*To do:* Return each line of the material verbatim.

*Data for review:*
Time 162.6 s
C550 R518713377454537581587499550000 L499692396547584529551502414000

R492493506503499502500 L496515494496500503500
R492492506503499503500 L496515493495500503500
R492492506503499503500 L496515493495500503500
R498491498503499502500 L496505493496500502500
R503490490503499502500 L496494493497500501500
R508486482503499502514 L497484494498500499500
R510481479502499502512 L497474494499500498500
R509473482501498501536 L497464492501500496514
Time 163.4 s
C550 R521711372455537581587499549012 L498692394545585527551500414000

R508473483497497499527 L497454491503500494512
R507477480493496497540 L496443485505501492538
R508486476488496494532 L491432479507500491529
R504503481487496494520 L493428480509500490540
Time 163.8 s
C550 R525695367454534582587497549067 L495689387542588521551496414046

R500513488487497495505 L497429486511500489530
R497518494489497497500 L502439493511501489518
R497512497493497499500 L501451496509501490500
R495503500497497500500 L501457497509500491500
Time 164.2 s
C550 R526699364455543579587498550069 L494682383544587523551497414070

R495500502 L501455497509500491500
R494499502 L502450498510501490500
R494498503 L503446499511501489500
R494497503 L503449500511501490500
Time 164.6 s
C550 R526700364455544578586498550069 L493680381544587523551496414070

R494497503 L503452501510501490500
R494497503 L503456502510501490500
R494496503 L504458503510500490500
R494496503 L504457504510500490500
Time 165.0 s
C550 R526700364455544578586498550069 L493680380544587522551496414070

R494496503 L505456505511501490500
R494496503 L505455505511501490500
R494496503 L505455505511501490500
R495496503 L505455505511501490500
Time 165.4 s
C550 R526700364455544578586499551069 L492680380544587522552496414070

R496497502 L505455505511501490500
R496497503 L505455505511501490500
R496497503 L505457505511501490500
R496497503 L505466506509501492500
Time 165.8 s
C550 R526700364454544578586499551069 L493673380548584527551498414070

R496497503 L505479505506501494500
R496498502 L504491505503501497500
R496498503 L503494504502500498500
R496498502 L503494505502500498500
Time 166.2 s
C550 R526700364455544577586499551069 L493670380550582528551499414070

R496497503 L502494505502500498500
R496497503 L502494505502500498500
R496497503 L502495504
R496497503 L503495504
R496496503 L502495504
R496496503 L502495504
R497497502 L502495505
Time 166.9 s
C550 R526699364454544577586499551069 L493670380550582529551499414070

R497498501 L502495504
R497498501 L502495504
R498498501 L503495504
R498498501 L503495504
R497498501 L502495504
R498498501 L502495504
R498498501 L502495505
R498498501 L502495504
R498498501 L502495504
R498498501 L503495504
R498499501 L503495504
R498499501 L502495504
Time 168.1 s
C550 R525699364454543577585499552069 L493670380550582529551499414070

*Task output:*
Time 162.6 s
C550 R518713377454537581587499550000 L499692396547584529551502414000

R492493506503499502500 L496515494496500503500
R492492506503499503500 L496515493495500503500
R492492506503499503500 L496515493495500503500
R498491498503499502500 L496505493496500502500
R503490490503499502500 L496494493497500501500
R508486482503499502514 L497484494498500499500
R510481479502499502512 L497474494499500498500
R509473482501498501536 L497464492501500496514
Time 163.4 s
C550 R521711372455537581587499549012 L498692394545585527551500414000

R508473483497497499527 L497454491503500494512
R507477480493496497540 L496443485505501492538
R508486476488496494532 L491432479507500491529
R504503481487496494520 L493428480509500490540
Time 163.8 s
C550 R525695367454534582587497549067 L495689387542588521551496414046

R500513488487497495505 L497429486511500489530
R497518494489497497500 L502439493511501489518
R497512497493497499500 L501451496509501490500
R495503500497497500500 L501457497509500491500
Time 164.2 s
C550 R526699364455543579587498550069 L494682383544587523551497414070

R495500502 L501455497509500491500
R494499502 L502450498510501490500
R494498503 L503446499511501489500
R494497503 L503449500511501490500
Time 164.6 s
C550 R526700364455544578586498550069 L493680381544587523551496414070

R494497503 L503452501510501490500
R494497503 L503456502510501490500
R494496503 L504458503510500490500
R494496503 L504457504510500490500
Time 165.0 s
C550 R526700364455544578586498550069 L493680380544587522551496414070

R494496503 L505456505511501490500
R494496503 L505455505511501490500
R494496503 L505455505511501490500
R495496503 L505455505511501490500
Time 165.4 s
C550 R526700364455544578586499551069 L492680380544587522552496414070

R496497502 L505455505511501490500
R496497503 L505455505511501490500
R496497503 L505457505511501490500
R496497503 L505466506509501492500
Time 165.8 s
C550 R526700364454544578586499551069 L493673380548584527551498414070

R496497503 L505479505506501494500
R496498502 L504491505503501497500
R496498503 L503494504502500498500
R496498502 L503494505502500498500
Time 166.2 s
C550 R526700364455544577586499551069 L493670380550582528551499414070

R496497503 L502494505502500498500
R496497503 L502494505502500498500
R496497503 L502495504
R496497503 L503495504
R496496503 L502495504
R496496503 L502495504
R497497502 L502495505
Time 166.9 s
C550 R526699364454544577586499551069 L493670380550582529551499414070

R497498501 L502495504
R497498501 L502495504
R498498501 L503495504
R498498501 L503495504
R497498501 L502495504
R498498501 L502495504
R498498501 L502495505
R498498501 L502495504
R498498501 L502495504
R498498501 L503495504
R498499501 L503495504
R498499501 L502495504
Time 168.1 s
C550 R525699364454543577585499552069 L493670380550582529551499414070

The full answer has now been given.